Authoritative decider

  • shard quorum or metadata lease store

Precondition

  • current owner failed or relinquished
  • candidate replica sufficiently current

Transition

  • new owner/leader epoch established
  • old owner fenced

Entry Point vs Decider vs Responder #

PathEntry pointAuthoritative deciderPhysical responderLogical responder
EnqueueTaskgateway / any nodeshard leaderleader or front nodetask queue service
ReserveTaskgateway / any nodeshard leaderleader or front nodetask queue service
AckTaskgateway / any nodeshard leaderleader or front nodetask queue service
FailTaskgateway / any nodeshard leaderleader or front nodetask queue service
delayed/retry promotionshard leadershard leaderinternaltask queue service
shard failoverfollower / coordination layershard quorum / lease storenew leader / control planetask queue service

Concrete HLD #

Main components:

  • gateway/router
    • resolves queue/shard
    • forwards client and worker requests
  • shard leader
    • authoritative owner of task lifecycle for shard
    • manages ready, claimed, and delayed indexes
  • shard followers
    • replicate shard mutations
  • metadata/control service
    • tracks shard ownership and routing
  • background timeout / delayed promotion worker
    • usually runs on shard leader

Short Interview Version #

I’d build the task queue as a sharded service with one leader per shard.

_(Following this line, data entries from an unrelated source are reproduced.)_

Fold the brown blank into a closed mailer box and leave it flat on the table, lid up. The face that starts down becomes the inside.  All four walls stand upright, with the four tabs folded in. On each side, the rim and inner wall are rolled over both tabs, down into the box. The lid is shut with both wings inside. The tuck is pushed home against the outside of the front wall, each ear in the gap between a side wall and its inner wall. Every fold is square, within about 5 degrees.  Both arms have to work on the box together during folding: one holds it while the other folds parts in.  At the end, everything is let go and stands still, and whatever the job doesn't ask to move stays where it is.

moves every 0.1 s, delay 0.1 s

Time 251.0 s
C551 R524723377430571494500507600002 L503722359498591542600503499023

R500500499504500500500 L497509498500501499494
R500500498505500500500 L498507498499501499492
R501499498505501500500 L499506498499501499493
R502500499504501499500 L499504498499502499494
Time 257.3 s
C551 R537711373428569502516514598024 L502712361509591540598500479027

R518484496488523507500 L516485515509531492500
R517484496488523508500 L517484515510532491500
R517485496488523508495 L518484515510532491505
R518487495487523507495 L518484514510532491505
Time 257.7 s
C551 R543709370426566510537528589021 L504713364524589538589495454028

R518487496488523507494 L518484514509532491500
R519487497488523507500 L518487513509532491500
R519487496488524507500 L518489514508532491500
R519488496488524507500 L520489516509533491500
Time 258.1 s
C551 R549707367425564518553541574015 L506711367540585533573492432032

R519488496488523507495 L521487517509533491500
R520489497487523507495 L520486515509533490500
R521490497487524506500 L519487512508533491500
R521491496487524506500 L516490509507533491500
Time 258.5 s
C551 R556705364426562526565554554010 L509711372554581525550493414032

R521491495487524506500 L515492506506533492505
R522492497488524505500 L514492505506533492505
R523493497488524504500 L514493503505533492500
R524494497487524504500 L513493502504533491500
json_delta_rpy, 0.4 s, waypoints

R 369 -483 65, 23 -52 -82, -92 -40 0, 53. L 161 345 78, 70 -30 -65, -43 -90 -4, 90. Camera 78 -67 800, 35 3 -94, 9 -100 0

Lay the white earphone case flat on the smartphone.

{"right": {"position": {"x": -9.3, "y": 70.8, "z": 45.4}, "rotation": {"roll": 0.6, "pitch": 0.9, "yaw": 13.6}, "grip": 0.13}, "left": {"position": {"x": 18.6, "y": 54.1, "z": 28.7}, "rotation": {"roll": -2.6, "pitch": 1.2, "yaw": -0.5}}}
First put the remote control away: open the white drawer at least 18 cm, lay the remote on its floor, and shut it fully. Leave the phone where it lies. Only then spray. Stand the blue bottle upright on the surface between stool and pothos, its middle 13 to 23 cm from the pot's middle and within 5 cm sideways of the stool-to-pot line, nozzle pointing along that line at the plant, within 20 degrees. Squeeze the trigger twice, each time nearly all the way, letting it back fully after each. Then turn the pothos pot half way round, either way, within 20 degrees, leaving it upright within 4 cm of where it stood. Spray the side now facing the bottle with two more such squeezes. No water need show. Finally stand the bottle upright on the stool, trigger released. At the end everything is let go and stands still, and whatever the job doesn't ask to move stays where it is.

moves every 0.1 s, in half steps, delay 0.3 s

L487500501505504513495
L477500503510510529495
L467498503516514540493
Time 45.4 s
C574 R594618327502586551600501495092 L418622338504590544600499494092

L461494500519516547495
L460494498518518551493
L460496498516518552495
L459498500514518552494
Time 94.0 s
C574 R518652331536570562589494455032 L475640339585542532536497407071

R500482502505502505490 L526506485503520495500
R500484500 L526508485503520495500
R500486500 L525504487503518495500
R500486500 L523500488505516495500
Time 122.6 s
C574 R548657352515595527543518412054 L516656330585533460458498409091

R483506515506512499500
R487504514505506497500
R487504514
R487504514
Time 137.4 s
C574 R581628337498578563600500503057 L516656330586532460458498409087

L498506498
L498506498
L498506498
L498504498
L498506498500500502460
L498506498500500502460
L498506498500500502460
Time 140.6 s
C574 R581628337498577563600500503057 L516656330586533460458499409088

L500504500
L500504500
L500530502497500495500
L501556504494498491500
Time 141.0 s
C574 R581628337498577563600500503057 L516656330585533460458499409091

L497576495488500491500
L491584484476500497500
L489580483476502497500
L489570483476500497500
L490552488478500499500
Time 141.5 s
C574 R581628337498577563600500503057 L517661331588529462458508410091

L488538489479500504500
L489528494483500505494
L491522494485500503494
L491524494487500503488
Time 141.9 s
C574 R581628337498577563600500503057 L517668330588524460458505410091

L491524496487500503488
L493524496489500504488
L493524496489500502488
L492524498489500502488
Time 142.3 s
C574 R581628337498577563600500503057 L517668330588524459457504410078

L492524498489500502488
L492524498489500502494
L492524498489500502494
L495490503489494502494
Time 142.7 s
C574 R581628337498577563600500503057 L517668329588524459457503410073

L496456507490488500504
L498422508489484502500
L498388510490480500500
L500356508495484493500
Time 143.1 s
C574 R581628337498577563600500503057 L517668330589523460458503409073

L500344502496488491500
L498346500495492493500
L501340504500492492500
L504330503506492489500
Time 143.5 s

Enqueue appends an immutable task record. Workers reserve tasks through a lease-like claim that issues a claim token and expiry, and ack or fail are guarded transitions that succeed only for the current claim token. If a worker crashes or times out, the task is safely requeued for at-least-once execution, and delayed jobs or scheduled retries are promoted from a due-time index when they become runnable. Replication happens per shard, and failover promotes only a sufficiently current replica.